Langkah Terakhir
Karya: Nazik Al Malaikah
Saksikanlah,wahai pepohonan
aku takkan lagi melihat dari bawah rindangmu
inilah aku, kini telah pergi, jangan kau tangisi kesedihanku
Sebab kesedihan dan harapanku tak akan menghukummu
Langkahku dalam gelap, jangan kau anggap ia
Sebagai langkah terakhirku di sini
mengembalikan nyanyian-nyanyian yang tak ia mengerti
Perlahan kau akan pupus jua sebagaimana diriku
Langkahku, tempat kembali segala kepiluan
Oh, andai saja aku mendengar suara nestapa
Andai saja aku kehilangan inderaku, andai saja
Mungkin aku tak kan menyaksikan mimpi yang asing itu
Mimpi macam apa yang layu di atas pasir
Kuukir diatasnya seluruh melodi hidupku
Seluruh mimpi dan khayal masa mudaku
Seluruh degup nada-nada
Kini, darimu, aku pergi, wahai pohon
Dalam jubah pengembaraan dan penghormatan
Andai saja aku beranikan diri untuk berjumpa denganmu
Memandangmu sekali lagi, tanpa air mata
Takkan kau rasakan, esok hari, dampak dari kesalahanku
Aku, wahai saudaraku, tak akan pernah kembali
Semua impian dan kacaunya mimpiku
ٍSurga gemilang asa dan langkah pengembara
akan kutemui kayu dalam bayang bayang dan aku pun berlalu
Apa artinya, setelah ini, kayu yang rapuh itu?

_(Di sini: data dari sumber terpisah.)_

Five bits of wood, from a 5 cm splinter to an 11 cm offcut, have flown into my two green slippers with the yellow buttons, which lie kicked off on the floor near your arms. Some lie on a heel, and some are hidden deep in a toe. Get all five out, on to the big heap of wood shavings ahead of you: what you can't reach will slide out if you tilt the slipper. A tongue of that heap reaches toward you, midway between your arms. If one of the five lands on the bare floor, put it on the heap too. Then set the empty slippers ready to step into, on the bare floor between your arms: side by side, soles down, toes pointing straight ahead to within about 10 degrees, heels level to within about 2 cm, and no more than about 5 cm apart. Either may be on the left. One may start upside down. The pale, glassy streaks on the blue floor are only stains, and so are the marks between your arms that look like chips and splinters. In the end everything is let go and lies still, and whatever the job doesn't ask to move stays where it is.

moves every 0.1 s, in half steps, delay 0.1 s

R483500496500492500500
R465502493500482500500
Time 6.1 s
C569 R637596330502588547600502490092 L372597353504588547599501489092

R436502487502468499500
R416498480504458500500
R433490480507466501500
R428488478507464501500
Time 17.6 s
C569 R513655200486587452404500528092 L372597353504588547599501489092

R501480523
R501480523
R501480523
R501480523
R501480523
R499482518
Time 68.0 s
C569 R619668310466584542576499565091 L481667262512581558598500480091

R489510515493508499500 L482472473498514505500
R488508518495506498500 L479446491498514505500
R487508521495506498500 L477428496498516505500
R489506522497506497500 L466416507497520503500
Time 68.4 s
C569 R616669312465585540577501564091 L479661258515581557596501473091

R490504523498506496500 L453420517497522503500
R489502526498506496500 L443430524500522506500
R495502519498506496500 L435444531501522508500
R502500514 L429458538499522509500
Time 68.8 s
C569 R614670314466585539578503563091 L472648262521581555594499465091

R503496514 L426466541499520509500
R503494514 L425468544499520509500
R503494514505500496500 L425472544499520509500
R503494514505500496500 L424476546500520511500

Aku akan hidup, wahai langitku, diatas bumi
Maka akan kuselipkan cahya dalam hati terdalamku
Sampai jumpa, engkau, oh, impian masa mudaku
Apakah kau yang telah merajutnya lima puluh tahun lamanya
Dialah aku, hasrat yang terkubur di bumi
Dan akan kurahasiakan cita citaku yang getir dan penuh duka
Jalan-jalan yang indah akan menangis
Di atas kenangan-kenanganku, namun jiwaku tak akan pernah kembali
Wahai pohon pohon, anggaplah jiwaku berasal darimu
bahwa ingatan hasratku tak kan pernah padam
Dan aku? Jangan kau ragu, anggap saja engkau berasal dariku
Sungguh, kenanganmu di hatiku akan hidup kembali
Segala tentangmu akan mengakar dalam kedalaman diriku
Ia abadi sebagai penyair yang abadi
Wahai pohon-pohon, jangan, jangan ingat aku lagi
Aku hanyalah berhala keputusasaan dalam wujud manusia
Aku tak punya apapun selain puing-puing kerinduan
Dan sisa-sisa nestapaku yang abadi
Dulu aku pernah terhempas di antara mendung-mendung
Menumpahkan mimpi-mimpi d dalam kedalaman hidupku
Bersamaku, anganku mengangkasa melebihi tinggi gemintang
Dan puisi mencipta hasrat terindah untukku
Hai kayu, selamat tinggal dari kehidupanku
Senja telah tiba dan sungguh telah tiba pula keberangkatanku
Hapuslah yang telah lalu, hapus lagu-laguku
Lupakan lagu-lagu nestapa dan duka laraku
Hingga tak lagi kau ingat lagu lagu piluku, esok hari
Senandung suka dandukanaku
Lupakanlah aku, sungguh aku telah jauh pergi bersama dosa-dosaku
inilah aku tenggalam dalam kalbu senja
Nazik al-Malaikah bernama lengkap Nazik Shadiq Ja’far al-Malaikah. Ia lahir pada 23 Agustus 1923 di Bagdad. Ia tumbuh dalam lingkungan yang mencintai ilmu dan sastra. Kedua orang tuanya merupakan penyair, sehingga tidak heran jika ia sudah mulai menyentuh sastra klasik dari kecil. Ia menguasai ilmu nahwu, membaca dan mempelajari sumber-sumber warisan bangsa Arab, baik bidang bahasa maupun sastra. Sebagai seorang penyair perempuan, Nâzik al-Malâikah termasuk pembaharu pertama dalam puisi Arab modern dengan memunculkan puisinya الكوليرا pada tahun 1947. Puisi ini disebut-sebut sebagai pendobrak pertama gerakan pembaharuan dalam puisi Arab modern atau yang lebih dikenal dengan puisi bebas (al-Syi’r al-Hurr).